Google Cloud BigQuery and CloudTalk integration alternatives
About Google Cloud BigQuery
Use Google Cloud BigQuery in Latenode to automate data warehousing tasks. Query, analyze, and transform huge datasets as part of your workflows. Schedule data imports, trigger reports, or feed insights into other apps. Automate complex analysis without code and scale your insights with Latenode’s flexible, pay-as-you-go platform.
Similar apps
Related categories
About CloudTalk
Automate CloudTalk call and SMS data within Latenode. Trigger workflows on new calls, messages, or agent status changes. Update CRMs, send alerts, or generate reports automatically. Use Latenode's visual editor and data transformation tools to customize call center automations without complex coding, and scale your workflows efficiently.
Related categories
See how Latenode works
FAQ Google Cloud BigQuery and CloudTalk
How can I connect my Google Cloud BigQuery account to CloudTalk using Latenode?
To connect your Google Cloud BigQuery account to CloudTalk on Latenode, follow these steps:
- Sign in to your Latenode account.
- Navigate to the integrations section.
- Select Google Cloud BigQuery and click on "Connect".
- Authenticate your Google Cloud BigQuery and CloudTalk accounts by providing the necessary permissions.
- Once connected, you can create workflows using both apps.
Can I analyze call data in BigQuery after calls in CloudTalk?
Yes, with Latenode you can automatically push CloudTalk call data to Google Cloud BigQuery. This provides advanced analytics and reporting, enhanced by Latenode's data transformation capabilities.
What types of tasks can I perform by integrating Google Cloud BigQuery with CloudTalk?
Integrating Google Cloud BigQuery with CloudTalk allows you to perform various tasks, including:
- Store call details from CloudTalk in Google Cloud BigQuery for analysis.

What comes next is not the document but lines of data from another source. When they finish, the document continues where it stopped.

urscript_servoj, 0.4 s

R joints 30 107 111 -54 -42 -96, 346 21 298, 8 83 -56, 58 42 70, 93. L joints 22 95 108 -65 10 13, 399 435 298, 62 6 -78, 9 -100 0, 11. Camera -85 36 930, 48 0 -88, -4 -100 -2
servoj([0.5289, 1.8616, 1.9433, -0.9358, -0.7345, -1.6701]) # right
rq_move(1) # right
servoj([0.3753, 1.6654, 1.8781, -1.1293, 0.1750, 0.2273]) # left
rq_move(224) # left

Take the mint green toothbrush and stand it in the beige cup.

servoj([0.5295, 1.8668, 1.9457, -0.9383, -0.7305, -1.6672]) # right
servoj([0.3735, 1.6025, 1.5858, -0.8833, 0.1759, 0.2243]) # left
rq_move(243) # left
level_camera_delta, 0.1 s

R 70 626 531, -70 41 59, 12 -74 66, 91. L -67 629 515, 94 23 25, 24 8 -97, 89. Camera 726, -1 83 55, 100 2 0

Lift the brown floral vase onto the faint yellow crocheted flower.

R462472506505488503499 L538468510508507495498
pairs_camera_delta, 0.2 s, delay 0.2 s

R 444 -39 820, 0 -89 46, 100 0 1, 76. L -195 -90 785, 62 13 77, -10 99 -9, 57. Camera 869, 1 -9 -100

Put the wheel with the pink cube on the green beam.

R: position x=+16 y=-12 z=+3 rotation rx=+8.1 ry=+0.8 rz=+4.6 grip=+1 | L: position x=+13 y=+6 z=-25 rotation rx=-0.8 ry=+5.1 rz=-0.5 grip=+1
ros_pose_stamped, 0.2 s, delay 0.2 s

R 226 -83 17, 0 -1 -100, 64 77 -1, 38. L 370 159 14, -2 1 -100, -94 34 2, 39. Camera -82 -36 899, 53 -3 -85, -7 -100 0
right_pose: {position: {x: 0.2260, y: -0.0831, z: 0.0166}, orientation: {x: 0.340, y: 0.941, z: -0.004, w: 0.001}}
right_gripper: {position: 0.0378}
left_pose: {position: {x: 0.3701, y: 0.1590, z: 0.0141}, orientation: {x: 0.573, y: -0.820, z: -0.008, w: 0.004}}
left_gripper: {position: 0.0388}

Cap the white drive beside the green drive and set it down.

- Trigger CloudTalk actions based on data changes in Google Cloud BigQuery.
- Enrich Google Cloud BigQuery data with real-time information from CloudTalk.
- Create custom reports combining data from both Google Cloud BigQuery and CloudTalk.
- Automate data backups from CloudTalk to Google Cloud BigQuery.
What BigQuery data formats are supported within Latenode workflows?
Latenode supports standard BigQuery data types. You can transform and map data using visual tools or JavaScript for complex requirements.
Are there any limitations to the Google Cloud BigQuery and CloudTalk integration on Latenode?
While the integration is powerful, there are certain limitations to be aware of:
- Initial data synchronization may take time depending on the volume.
- Complex data transformations might require JavaScript coding.
- Real-time updates depend on the API rate limits of both services.